Es verdad que a veces incluso las democracias más abiertas tienden a dejarse llevar por la deriva autoritaria y terminan por limitar lo que tendría que ser el test principal de la democracia auténtica, que todos los ciudadanos tengan la misma posibilidad de expresar sus preferencias para que, de esa manera, su influencia a la hora de decidir los asuntos públicos sea igual que la de cualquiera otros.
Y cómo no reconocer que en gran medida muchas de las grandes limitaciones de las democracias provienen de lo difícil que nos resulta a los seres humanos escuchar la voz del otro y aceptar como válido el criterio de los demás. Llevaba mucha razón Winston Chuirchill cuando decía que la democracia consistía sencillamente en doblegarse de vez en cuando a las opiniones de los demás. Y eso es precisamente lo que tanto nos cuesta, y lo que nos impide sembrar la democracia, construila desde abajo, desde su práctica aplicada a las pequeñas decisiones, a los asuntos más corrientes de nuestras vidas.

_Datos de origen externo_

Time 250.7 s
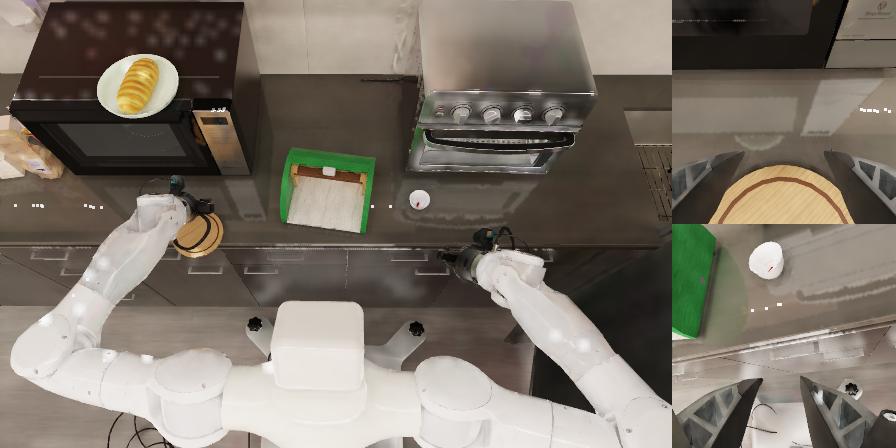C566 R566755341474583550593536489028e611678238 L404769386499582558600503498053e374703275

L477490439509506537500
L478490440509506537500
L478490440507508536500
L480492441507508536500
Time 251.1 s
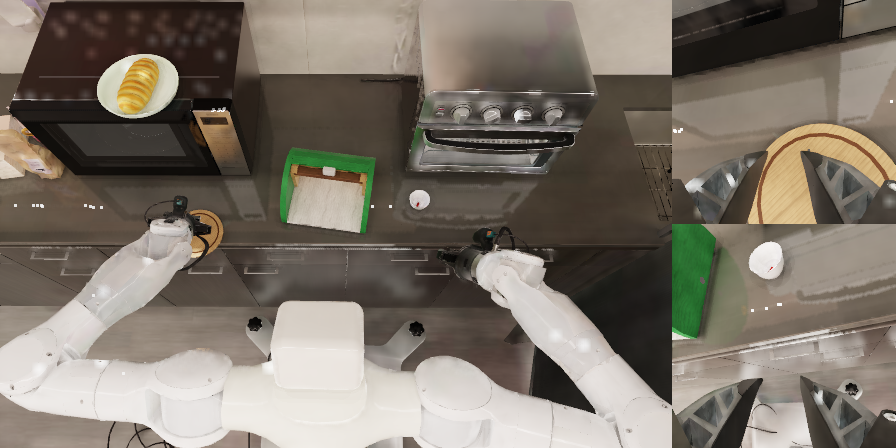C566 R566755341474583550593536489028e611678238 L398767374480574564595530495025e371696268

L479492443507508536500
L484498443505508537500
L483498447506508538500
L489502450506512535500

Todo eso es verdad, pero lo que, sin embargho, me parece en mayor medida relevante es que, cuando lo ejercemos como podemos hacerlo hoy, el voto libre nos hace iguales y por tanto nos hace libres puesto que a través de él podemos mostrar nuestra preferencia sin interferencias, al menos, sustanciales.

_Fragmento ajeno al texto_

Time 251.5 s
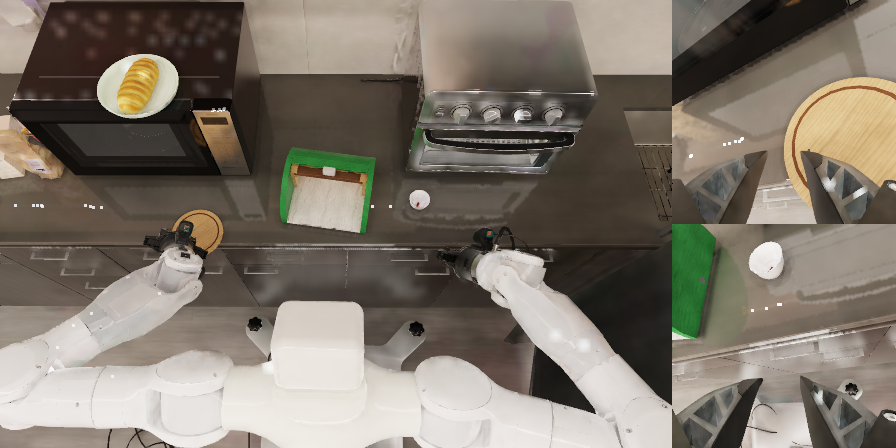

Por muchas que sean las limitaciones, que las hay, deberíamos ser conscientes de que tenemos a nuestra disposición un instrumento, seguro que no el único, que nos permite resolver los conflictos en paz y en armonía. ¿Cómo, entonces, no usarlo, cómo desaprovecharlo ahora, cómo renunciar a decir lo que queremos?
No deberíamos olvidar que, al fin y al cabo, la democracia y, por lo tanto, el voto nacen de una elemental convicción que planteara sabiamente Aristóteles: si los hombres son iguales en cualquier respecto, lo son en todos. De ahí la potencialidad liberadora que tiene el voto de todos, por eso su negación durante tanto tiempo y por ello, también, que quienes quieren mandar más de lo conveniente, siempre traten de evitar que lo ejerzamos con profusión, inteligencia y convicción.

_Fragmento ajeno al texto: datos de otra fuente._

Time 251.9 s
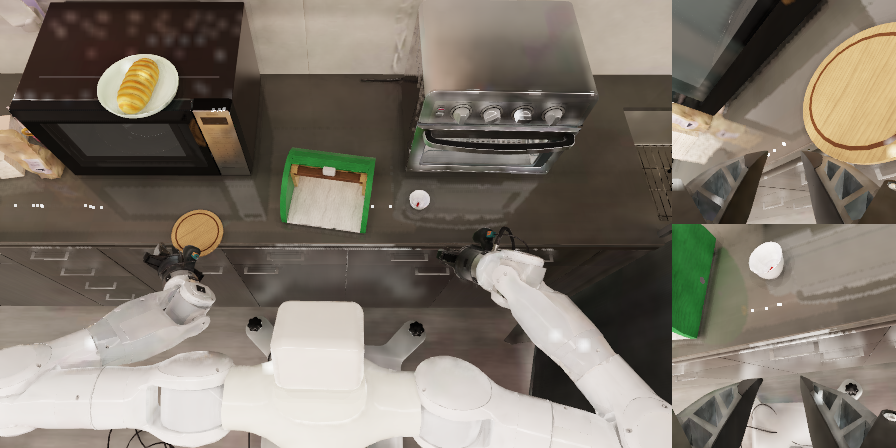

El voto no lo es todo. Ni permite descubrir la verdad, ni determina dónde está la razón. Es verdad. Cuando en el fragor republicano propusieron votar en el Ateneo madrileño si Dios existía o no, determinaron cuál era la opinión mayoritaria pero no su efectiva existencia. El voto sólo muestra las preferencias dominantes, la opinión más o menos deseada.
Pero es que lo que hay que determinar para que las sociedades vivan en paz no es la verdad sino el deseo mayoritario de por dónde queremos transitar. La verdad se busca de otras formas. Para vivir en paz no es necesario (porque sería imposible) que todos compartamos la misma verdad, sino que seamos capaces de convivir con la verdad del otro y para ello, lo primero es saber lo que quieren los demás, que es lo que nos indica el voto.
La convivencia y el progreso social requieren más que votos. Se precisa ciudadanía en su sentido más amplio y no sólo votación, pero ésta es imprescindible para que el poder que implica ser ciudadanos se ejerza por todos y de forma igualitaria. Por eso, la solución democrática nunca puede ser limitar el ejercicio del voto sino, en todo caso, extenderlo y reforzarlo.
¿Cómo dejar entonces de participar votando?
Post Data. Me dijeron que en la votación del Ateneo ganó la existencia de Dios por un voto y que nadie se quedó conforme.